Frequently asked questions
Each side starts with its pieces in a corner camp. On your turn you move one piece, either one square in any direction or by jumping over an adjacent piece into the empty square beyond. You play green and move first; the first player to move all their pieces into the opposite corner camp wins.
After a piece jumps over a neighbour and lands, if it can jump again it may keep hopping, crossing several pieces in one turn. Every reachable landing square is highlighted, so you click exactly how far to travel.
No. In Halma jumps never capture — you hop over your own pieces or the computer’s purely to travel faster, and every piece stays on the board the whole game.
Halma is the original, played on a square board with corner camps, while Chinese Checkers adapted it to a six-pointed star with triangular homes. The moves — single steps and chained jumps — are essentially the same.
Easy makes random forward moves, Normal greedily advances the piece that gains the most ground, and Hard also urges its rearmost pieces forward and rewards entering the target.
Completely free, with no signup, no download and no paywall — it runs entirely in your browser, and nothing is uploaded.
Yes.

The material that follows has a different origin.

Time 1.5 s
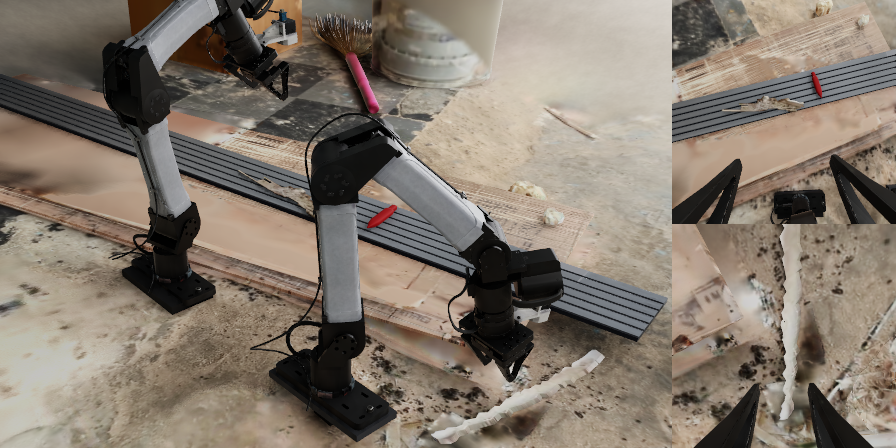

It runs in your browser, so Halma works on phones and tablets as well as desktop — there is no app to install.
No. Halma works with no signup at all; an optional free account only exists to unlock higher usage limits.
Usually just a few seconds for a typical file — Halma starts working the moment you give it your input.
Your input is processed in memory and never stored, so nothing is left behind once you have your result.